CrossViTConfig

class lucid.models.CrossViTConfig(img_size: tuple[int, int] | list[int] = (224, 224), patch_size: tuple[int, int] | list[int] = (12, 16), in_channels: int = 3, num_classes: int = 1000, embed_dim: tuple[int, int] | list[int] = (192, 384), depth: tuple[tuple[int, int, int], ...] | list[list[int]] = ((1, 3, 1), (1, 3, 1), (1, 3, 1)), num_heads: tuple[int, int] | list[int] = (6, 12), mlp_ratio: tuple[float, float, float] | list[float] = (2.0, 2.0, 4.0), qkv_bias: bool = False, qk_scale: float | None = None, drop_rate: float = 0.0, attn_drop_rate: float = 0.0, drop_path_rate: float = 0.0, norm_layer: type[lucid.nn.module.Module] = <class 'lucid.nn.modules.norm.LayerNorm'>, multi_conv: bool = False)

CrossViTConfig stores the dual-branch stage layout and classifier settings used by lucid.models.CrossViT. It defines the branch image sizes, patch sizes, embedding widths, multi-scale block depths, attention heads, and whether the dagger-style multi-convolution patch embedding is enabled.

Class Signature

@dataclass
class CrossViTConfig:
    img_size: tuple[int, int] | list[int] = (224, 224)
    patch_size: tuple[int, int] | list[int] = (12, 16)
    in_channels: int = 3
    num_classes: int = 1000
    embed_dim: tuple[int, int] | list[int] = (192, 384)
    depth: tuple[tuple[int, int, int], ...] | list[list[int]] = ((1, 3, 1), (1, 3, 1), (1, 3, 1))
    num_heads: tuple[int, int] | list[int] = (6, 12)
    mlp_ratio: tuple[float, float, float] | list[float] = (2.0, 2.0, 4.0)
    qkv_bias: bool = False
    qk_scale: float | None = None
    drop_rate: float = 0.0
    attn_drop_rate: float = 0.0
    drop_path_rate: float = 0.0
    norm_layer: type[nn.Module] = nn.LayerNorm
    multi_conv: bool = False

Parameters

  • img_size: Input resolution for the two CrossViT branches.

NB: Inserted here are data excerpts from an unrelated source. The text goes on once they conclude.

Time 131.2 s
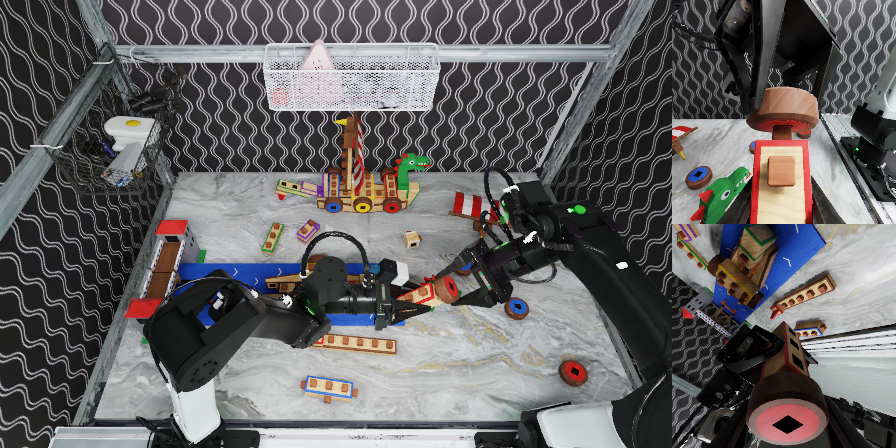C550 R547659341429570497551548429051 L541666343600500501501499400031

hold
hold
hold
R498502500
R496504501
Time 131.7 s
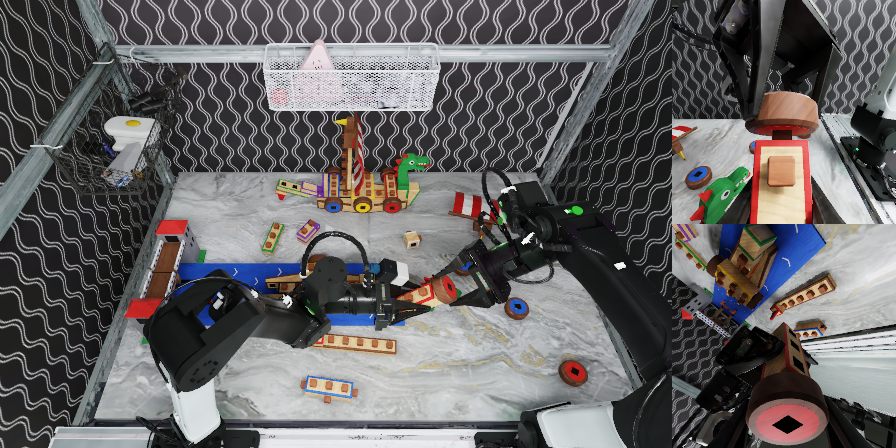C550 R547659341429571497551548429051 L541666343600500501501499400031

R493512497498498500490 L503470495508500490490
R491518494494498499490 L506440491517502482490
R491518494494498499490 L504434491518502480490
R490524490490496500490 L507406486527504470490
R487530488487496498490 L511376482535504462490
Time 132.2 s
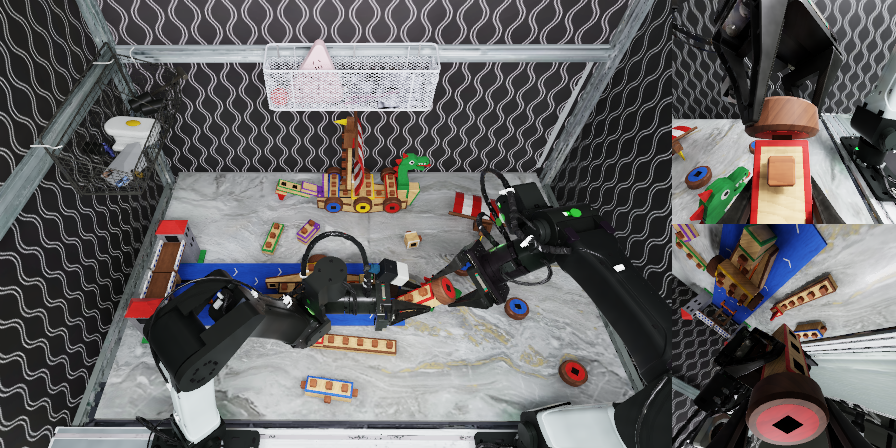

  • patch_size: Patch size for each branch.

  • in_channels (int): Number of input image channels.

  • num_classes (int): Number of output classes. Set to 0 to keep identity heads.

  • embed_dim: Embedding width for each branch.

  • depth: Sequence of multi-scale block specs. Each entry contains two branch depths and one fusion depth.

  • num_heads: Attention head counts for the two branches.

  • mlp_ratio: MLP expansion ratios for the two branches and the cross-fusion path.

  • qkv_bias (bool): Whether query, key, and value projections use bias.

  • qk_scale (float | None): Optional attention scaling override.

  • drop_rate, attn_drop_rate, drop_path_rate: Dropout and stochastic depth settings.

  • norm_layer (type[nn.Module]): Normalization layer used throughout the model.

  • multi_conv (bool): Whether to use the dagger-style multi-convolution patch embedding.

Validation

  • img_size, patch_size, embed_dim, and num_heads must each contain exactly two positive integers.

  • in_channels must be greater than 0.

  • num_classes must be greater than or equal to 0.

  • mlp_ratio must contain exactly three positive values.

  • depth must contain at least one stage spec, and each spec must contain two positive branch depths plus one non-negative fusion depth.

  • Each embedding width must be divisible by the corresponding head count.

  • Dropout rates must each be in [0, 1).

  • If multi_conv=True, every patch size must be either 12 or 16.

Usage

import lucid.models as models

config = models.CrossViTConfig(
    img_size=(32, 32),
    patch_size=(8, 16),
    in_channels=1,
    num_classes=10,
    embed_dim=(32, 64),
    depth=((1, 1, 0), (1, 1, 0)),
    num_heads=(4, 4),
    mlp_ratio=(2.0, 2.0, 1.0),
    drop_path_rate=0.0,
)
model = models.CrossViT(config)